No último dia

Blog   |       |    15 de julho de 2008    |    0 comentários

Foram dois dias intensos de Festival Internacional de São José do Rio Preto. Esse ano não fomos tão travessos quanto no ano passado, como vocês poderão ver na matéria que será publicada logo mais.

No entanto, depois de um ano de cobertura de festivais, fica uma sensação de que é hora de propor mais provocações. Colocar mais estruturas em crise. Criticar e fazer humor, que é pra isso que existimos.

Ao final dessas 48 horas, uma única mácula precisa ser registrada. Não pelo fato em si, mas para se pensar de maneira mais ampla a que ou a quem servem os festivais.

Na noite de domingo, dia 13 de julho, esperávamos, eu e Juliene, na porta do Teatro Seta, que todas as pessoas entrassem para assistir a peça Habeas Corpus, pra que pudéssemos ver se sobravam lugares vagos. Na nossa frente, pelo menos seis pessoas faziam o mesmo.

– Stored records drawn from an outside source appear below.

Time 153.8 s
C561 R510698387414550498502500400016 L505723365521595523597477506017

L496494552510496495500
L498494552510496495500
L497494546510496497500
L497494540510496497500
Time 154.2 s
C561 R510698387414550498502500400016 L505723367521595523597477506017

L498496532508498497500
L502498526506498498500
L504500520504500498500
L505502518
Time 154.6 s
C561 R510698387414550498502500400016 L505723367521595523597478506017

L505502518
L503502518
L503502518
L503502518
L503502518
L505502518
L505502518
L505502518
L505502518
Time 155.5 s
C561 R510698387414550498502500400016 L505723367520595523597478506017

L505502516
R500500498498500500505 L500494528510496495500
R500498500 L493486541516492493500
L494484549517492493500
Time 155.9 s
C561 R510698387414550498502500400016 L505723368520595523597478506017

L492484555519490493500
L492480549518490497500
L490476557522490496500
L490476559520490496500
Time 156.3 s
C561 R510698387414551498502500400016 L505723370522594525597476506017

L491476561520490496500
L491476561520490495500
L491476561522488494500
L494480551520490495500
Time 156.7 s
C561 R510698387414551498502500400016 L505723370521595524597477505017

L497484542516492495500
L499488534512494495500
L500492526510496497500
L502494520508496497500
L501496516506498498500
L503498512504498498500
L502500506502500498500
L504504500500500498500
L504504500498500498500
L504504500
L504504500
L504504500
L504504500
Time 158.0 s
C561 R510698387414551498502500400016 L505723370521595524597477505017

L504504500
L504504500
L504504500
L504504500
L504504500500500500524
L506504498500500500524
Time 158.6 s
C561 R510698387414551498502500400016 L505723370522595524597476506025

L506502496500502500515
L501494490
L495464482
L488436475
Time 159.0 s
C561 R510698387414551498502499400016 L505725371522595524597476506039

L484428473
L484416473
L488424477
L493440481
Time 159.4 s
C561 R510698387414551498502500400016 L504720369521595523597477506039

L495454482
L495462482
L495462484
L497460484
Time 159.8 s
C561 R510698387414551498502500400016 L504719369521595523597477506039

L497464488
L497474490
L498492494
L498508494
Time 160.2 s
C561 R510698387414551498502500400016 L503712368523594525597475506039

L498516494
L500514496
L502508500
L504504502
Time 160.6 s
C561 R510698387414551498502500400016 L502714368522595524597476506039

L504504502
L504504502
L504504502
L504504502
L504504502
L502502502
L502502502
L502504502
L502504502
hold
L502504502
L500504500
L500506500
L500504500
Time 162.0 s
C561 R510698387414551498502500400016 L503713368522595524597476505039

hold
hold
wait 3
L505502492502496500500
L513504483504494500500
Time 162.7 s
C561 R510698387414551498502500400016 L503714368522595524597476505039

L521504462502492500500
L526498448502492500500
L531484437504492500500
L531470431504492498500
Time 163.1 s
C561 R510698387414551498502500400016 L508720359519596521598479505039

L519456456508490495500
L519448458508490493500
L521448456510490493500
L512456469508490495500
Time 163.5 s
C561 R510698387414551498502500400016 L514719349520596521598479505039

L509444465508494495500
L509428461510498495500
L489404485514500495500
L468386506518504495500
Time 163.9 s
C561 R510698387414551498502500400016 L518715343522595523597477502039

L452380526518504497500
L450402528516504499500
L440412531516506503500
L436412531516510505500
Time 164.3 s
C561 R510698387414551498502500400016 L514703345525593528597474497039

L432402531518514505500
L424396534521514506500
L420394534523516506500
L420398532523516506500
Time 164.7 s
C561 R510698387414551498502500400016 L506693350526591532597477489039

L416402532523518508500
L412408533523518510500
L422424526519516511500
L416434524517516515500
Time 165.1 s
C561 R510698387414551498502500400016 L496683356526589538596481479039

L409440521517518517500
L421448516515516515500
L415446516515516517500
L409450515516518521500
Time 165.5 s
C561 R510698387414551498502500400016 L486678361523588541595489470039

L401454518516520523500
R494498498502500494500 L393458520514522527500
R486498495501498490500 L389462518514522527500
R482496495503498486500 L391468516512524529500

Entra todo o público que já tinha lugar garantido, hora da peça, e uma moça de cabelos cacheados nos diz que há lugares vagos, mas que foi instruída pela organização do festival para não deixar ninguém que não tivesse ingressos nem convites entrar. A instrução, aliás, teria sido reforçada em reunião naquele mesmo dia. Ou seja, a peça foi apresentada sem que a sala tivesse a capacidade máxima ocupada por conta de uma burocracia imposta pelo festival?

Acho impossível que ela tenha recebido tal orientação da organização do festival. Não era o que acontecia na porta de todos os outros teatros. E fica claro que a moça que estava na porta do Seta não tem idéia de que o que ela faz ali é um serviço público. Ela atende uma demanda pública.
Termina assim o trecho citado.